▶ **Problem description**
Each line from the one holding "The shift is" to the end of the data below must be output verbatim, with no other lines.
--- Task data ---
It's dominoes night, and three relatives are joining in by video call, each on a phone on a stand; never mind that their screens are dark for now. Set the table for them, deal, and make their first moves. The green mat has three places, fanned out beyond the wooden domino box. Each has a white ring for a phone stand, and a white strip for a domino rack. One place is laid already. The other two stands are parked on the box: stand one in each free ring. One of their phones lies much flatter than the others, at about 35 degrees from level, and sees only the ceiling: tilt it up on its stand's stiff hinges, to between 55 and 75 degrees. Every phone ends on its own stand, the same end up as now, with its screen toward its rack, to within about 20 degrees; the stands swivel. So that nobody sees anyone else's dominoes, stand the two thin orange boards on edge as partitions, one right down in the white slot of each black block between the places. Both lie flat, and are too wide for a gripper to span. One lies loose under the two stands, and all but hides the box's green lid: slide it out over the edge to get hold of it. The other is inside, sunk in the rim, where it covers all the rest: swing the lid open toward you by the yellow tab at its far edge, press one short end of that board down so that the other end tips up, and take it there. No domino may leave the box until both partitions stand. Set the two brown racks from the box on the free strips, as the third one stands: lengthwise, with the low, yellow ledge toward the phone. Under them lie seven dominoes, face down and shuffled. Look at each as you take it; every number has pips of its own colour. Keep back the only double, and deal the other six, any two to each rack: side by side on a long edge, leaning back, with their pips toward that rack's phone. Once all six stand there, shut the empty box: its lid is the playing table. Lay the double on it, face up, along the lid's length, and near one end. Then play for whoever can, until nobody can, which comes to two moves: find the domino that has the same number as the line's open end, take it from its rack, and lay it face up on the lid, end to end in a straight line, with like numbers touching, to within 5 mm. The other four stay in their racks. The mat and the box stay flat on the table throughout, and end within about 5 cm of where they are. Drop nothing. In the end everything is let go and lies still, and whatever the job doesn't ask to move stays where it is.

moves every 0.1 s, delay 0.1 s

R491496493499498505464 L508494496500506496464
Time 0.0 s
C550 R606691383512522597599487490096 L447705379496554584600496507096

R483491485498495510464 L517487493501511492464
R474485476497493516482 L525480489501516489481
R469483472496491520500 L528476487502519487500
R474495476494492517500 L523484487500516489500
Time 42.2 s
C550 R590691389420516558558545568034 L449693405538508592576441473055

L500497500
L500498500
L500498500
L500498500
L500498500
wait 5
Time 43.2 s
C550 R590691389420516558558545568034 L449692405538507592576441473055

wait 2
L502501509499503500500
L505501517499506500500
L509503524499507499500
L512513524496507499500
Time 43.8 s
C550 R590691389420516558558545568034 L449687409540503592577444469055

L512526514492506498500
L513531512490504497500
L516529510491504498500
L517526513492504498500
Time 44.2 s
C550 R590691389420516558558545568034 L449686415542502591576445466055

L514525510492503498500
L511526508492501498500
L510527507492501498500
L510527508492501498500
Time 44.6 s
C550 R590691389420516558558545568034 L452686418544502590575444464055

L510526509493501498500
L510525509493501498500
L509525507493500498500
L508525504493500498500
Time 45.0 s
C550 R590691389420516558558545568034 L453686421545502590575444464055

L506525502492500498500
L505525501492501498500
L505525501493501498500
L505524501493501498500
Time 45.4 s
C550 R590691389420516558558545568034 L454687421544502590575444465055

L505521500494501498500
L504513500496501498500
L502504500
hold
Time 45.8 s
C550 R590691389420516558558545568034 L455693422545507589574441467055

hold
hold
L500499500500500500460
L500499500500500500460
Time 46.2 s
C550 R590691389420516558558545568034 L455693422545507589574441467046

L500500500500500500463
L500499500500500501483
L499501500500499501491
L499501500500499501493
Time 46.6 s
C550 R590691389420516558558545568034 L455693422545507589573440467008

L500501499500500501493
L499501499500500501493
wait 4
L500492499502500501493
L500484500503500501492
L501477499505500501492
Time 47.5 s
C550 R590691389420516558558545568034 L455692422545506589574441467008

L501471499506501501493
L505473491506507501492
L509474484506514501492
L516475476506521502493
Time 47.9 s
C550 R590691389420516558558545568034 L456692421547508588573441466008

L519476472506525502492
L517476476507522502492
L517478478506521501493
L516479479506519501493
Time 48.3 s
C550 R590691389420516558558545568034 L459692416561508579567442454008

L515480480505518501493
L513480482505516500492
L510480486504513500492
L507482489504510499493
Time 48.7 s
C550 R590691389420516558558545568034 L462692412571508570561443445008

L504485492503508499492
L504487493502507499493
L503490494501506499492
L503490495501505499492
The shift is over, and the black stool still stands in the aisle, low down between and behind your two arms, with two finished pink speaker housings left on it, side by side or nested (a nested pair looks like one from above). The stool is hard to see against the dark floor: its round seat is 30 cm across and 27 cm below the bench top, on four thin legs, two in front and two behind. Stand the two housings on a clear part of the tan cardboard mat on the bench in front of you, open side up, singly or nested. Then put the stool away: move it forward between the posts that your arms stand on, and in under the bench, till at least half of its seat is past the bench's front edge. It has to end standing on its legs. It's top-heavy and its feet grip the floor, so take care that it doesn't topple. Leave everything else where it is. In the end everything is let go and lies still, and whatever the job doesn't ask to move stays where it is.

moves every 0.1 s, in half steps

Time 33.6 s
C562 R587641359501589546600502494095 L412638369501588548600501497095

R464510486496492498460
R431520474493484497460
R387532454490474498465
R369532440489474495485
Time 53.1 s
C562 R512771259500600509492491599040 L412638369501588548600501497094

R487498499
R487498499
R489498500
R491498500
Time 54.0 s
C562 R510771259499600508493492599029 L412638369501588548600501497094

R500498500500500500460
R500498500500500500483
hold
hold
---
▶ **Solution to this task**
The shift is over, and the black stool still stands in the aisle, low down between and behind your two arms, with two finished pink speaker housings left on it, side by side or nested (a nested pair looks like one from above). The stool is hard to see against the dark floor: its round seat is 30 cm across and 27 cm below the bench top, on four thin legs, two in front and two behind. Stand the two housings on a clear part of the tan cardboard mat on the bench in front of you, open side up, singly or nested. Then put the stool away: move it forward between the posts that your arms stand on, and in under the bench, till at least half of its seat is past the bench's front edge. It has to end standing on its legs. It's top-heavy and its feet grip the floor, so take care that it doesn't topple. Leave everything else where it is. In the end everything is let go and lies still, and whatever the job doesn't ask to move stays where it is.

moves every 0.1 s, in half steps

Time 33.6 s
C562 R587641359501589546600502494095 L412638369501588548600501497095

R464510486496492498460
R431520474493484497460
R387532454490474498465
R369532440489474495485
Time 53.1 s
C562 R512771259500600509492491599040 L412638369501588548600501497094

R487498499
R487498499
R489498500
R491498500
Time 54.0 s
C562 R510771259499600508493492599029 L412638369501588548600501497094

R500498500500500500460
R500498500500500500483
hold
hold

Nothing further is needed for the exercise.